Al rato interminable después nos dejaron libres, luego de otra charlita sobre cuanta gente en el mundo ha sido comida por un tiburón y trivia del estilo. El acuario viejo, esta unido al nuevo por un túnel de enormes ventanales de vidrio. Afuera llovía, el borde de Baltimore se veía nostálgico con las guitarras gigantes del Hard Rock y las altas chimeneas de la enorme librería Barnes and Noble. La caída de la noche nos daba un espectáculo delicioso en el túnel, donde además corría algo de viento fresco aunque artificial. Pero sin duda nada pagó la inversión como lo que venía, estar en el acuario toda la noche.

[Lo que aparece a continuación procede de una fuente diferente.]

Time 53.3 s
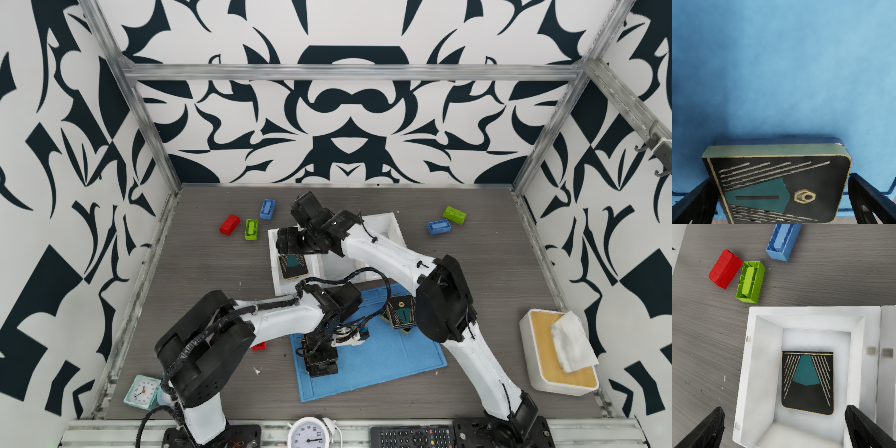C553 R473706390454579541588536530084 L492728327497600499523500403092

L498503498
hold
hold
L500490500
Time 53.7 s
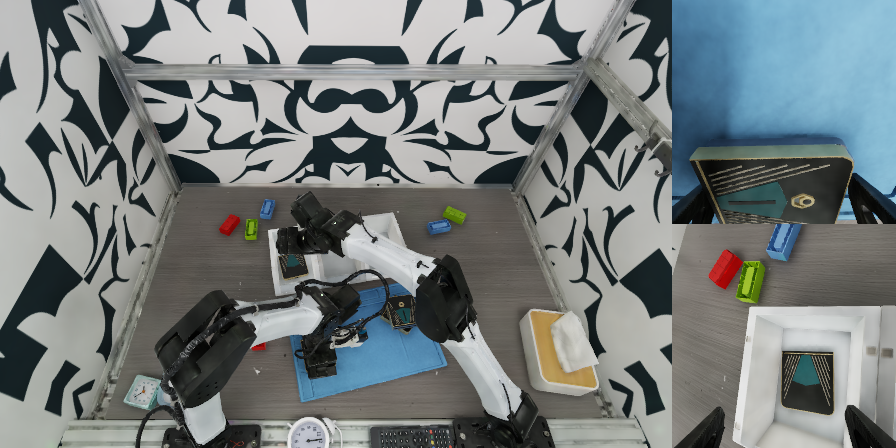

El lugar donde nos indicaron que dormiríamos era lejos el más impresionante del lugar, pues se trataba de una especie de observatório subterráneo del gran acuário, de ventanales en forma ovalada, donde danzaban frente a nosotros docenas de mantas rayas y unos cuantos tiburones en unas 3 ventanas gigantes. Con Ella nos apuramos y nos ubicamos en la ventana central, y teníamos tal excelente vista que veíamos frente a frente la ventana central, y dos a cada lado. Las manta rayas deslizaban sus barrigas coquetas ante nuestras manos que tocaban el vidrio.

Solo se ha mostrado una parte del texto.